When tvradio.com launched on Jan. 24 at NATPE, it represented the culmination of two years of hard work. The brainchild of Chris Meraw, tvradio set out to provide a wealth of content specifically tailored to its Internet network of information, lifestyle and entertainment programming.
Meraw, now the chairman and ceo of the company (officially called Virtual Broadcast Corporation) brought Sidney M. Cohen on board in the middle of 1999. Cohen, a longtime television producer, took on the role of president and executive producer for the company.
‘Ten percent of our programming comes from outside sources [the open marketplace – conventions, etc.], but 90% is [produced] ourselves [specifically for the Internet]. We have a staff of producers and we subcontract the camera people and so on.
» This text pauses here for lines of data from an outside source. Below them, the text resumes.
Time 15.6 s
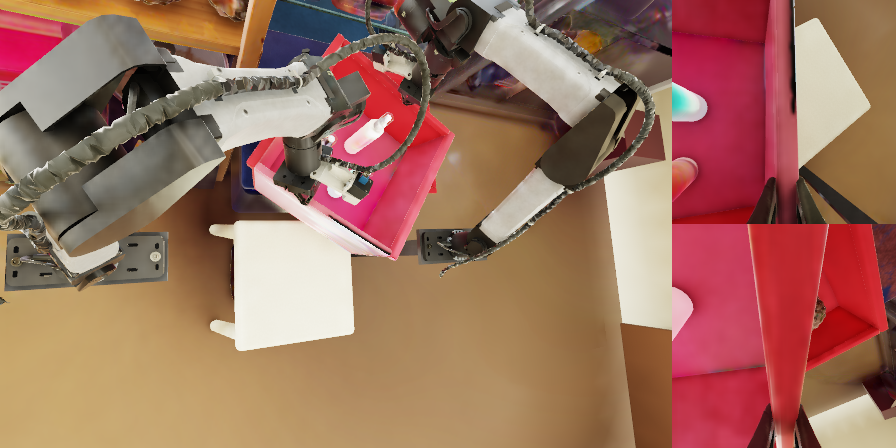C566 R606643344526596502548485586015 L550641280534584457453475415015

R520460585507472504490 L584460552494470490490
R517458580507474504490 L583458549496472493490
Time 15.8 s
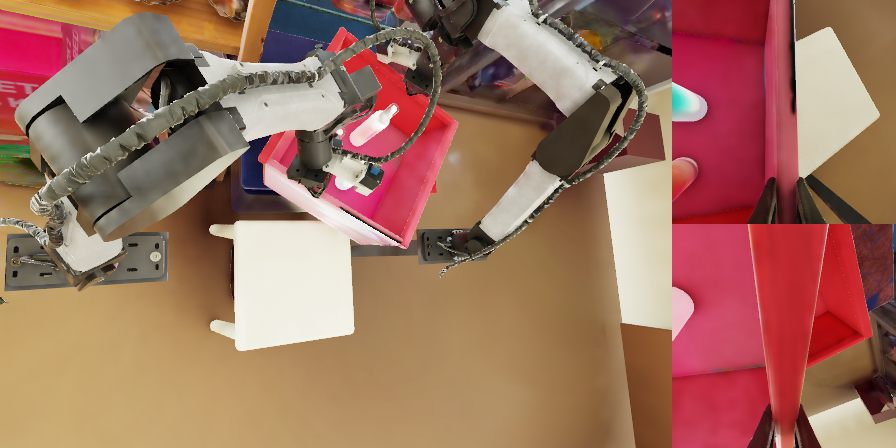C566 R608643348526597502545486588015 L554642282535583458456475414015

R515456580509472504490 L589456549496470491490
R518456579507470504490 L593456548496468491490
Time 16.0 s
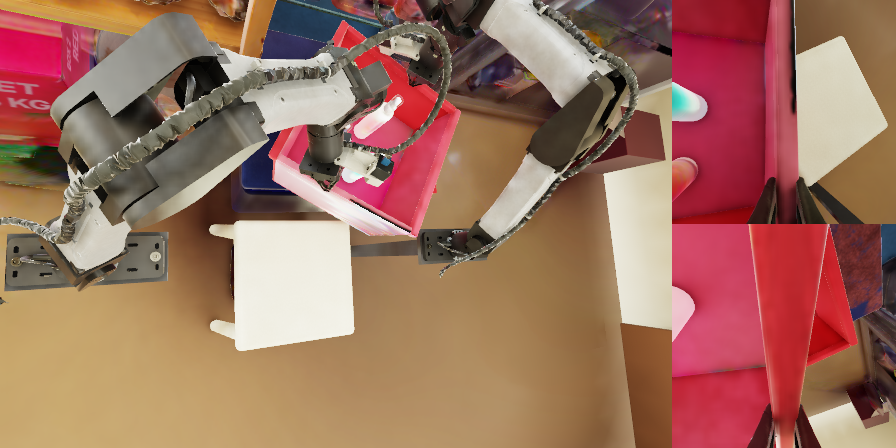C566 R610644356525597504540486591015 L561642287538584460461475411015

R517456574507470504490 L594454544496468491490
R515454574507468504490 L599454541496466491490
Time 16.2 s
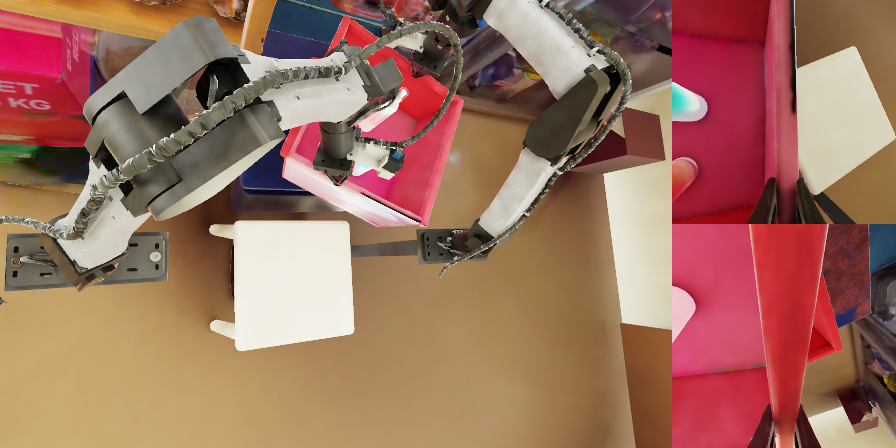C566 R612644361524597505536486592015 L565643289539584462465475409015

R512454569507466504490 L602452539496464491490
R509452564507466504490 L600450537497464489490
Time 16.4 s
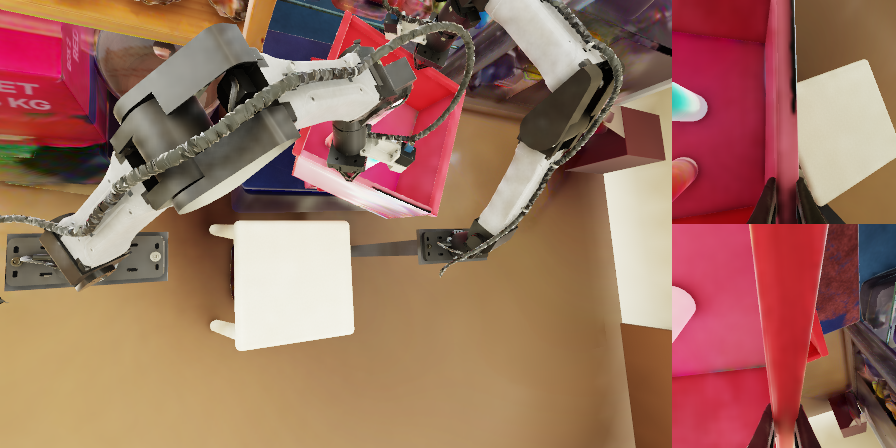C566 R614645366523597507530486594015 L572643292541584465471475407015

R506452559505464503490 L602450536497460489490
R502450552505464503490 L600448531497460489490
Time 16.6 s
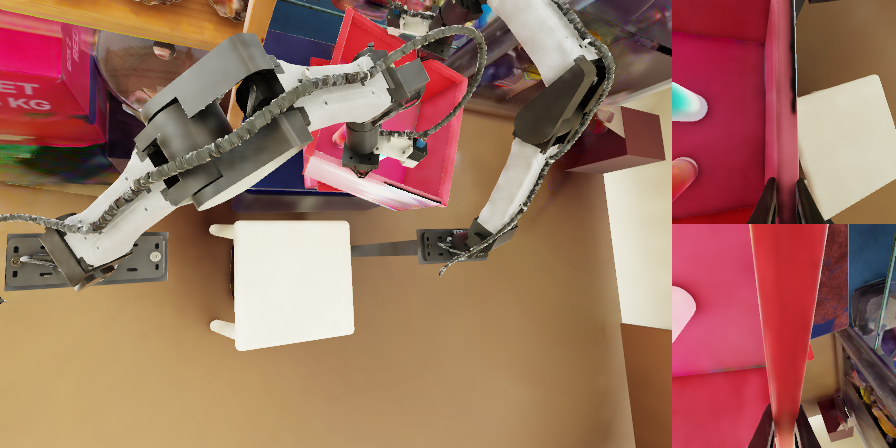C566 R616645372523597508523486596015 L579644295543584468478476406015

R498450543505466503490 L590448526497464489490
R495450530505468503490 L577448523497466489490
And fairly soon, we’re going to have our own studio and our own staff of techies as well,’ Cohen explains.
tvradio’s staff has jumped from two to 21 in the short time it has been operational. This does not include its staff of 10 freelancers.
tvradio started with 12 networks in January and the number is expanding rapidly. ‘We’ve got 19 networks and we’ll probably get to 40 in the next year,’ Cohen says.
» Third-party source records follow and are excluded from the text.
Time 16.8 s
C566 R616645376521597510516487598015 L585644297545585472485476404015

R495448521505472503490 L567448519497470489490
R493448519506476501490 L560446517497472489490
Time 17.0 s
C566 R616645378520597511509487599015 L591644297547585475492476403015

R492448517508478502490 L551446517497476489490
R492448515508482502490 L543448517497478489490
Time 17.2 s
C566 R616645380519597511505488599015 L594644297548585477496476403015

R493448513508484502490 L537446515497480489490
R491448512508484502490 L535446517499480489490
The networks vary from a teen network (where they are trying to build Internet celebrities) through a Doctor’s Station (that shows surgery) all the way to Naturist tv, which features the world’s first nude talk show. Each network includes a growing list of shows and each show contains a growing list of episodes.
‘Some of them have hundreds of shows,’ Cohen says, ‘We’ve got over 20 hours of original content in here.’
Despite its ever-expanding lineup of content, tvradio is more than a new-style content producer/distributor. It also takes advantage of the Internet’s capabilities to sell. Fulfillment partners allow the company to turn the audience into customers for its products.
Cohen explains the company’s motto: ‘We’re a tv network, we’re program producers and we’re an important store. And just like any store we have to stand behind our products and defend our audience.’
In fact, the tvradio fulfillment houses are not paid until the customer has received their order and is satisfied with it.
The company also brings in revenue through booming ad sales to ‘global consumer brand companies. Before, they didn’t even know what the Web was and now we’re breaking into them at very high levels,’ Cohen says.
With newly created corporate Internet advertising budgets and the company’s innovative ad delivery system (tv commercials that play upon the click of a banner), corporate sponsors are rolling in. In fact, Cohen describes their responses as ‘unanimously favorable.’
With viewers in place in 90 countries and translations into numerous languages in the works, tvradio is working fast. A new and powerful search engine and a full streaming capacity (allowing thousands of simultaneous viewers) will be rolling out in a couple of weeks.
Cohen concludes: ‘An Internet network is an Internet network and you’re known by the content you have. And I’ll stand by our content to the end. It’s great stuff.’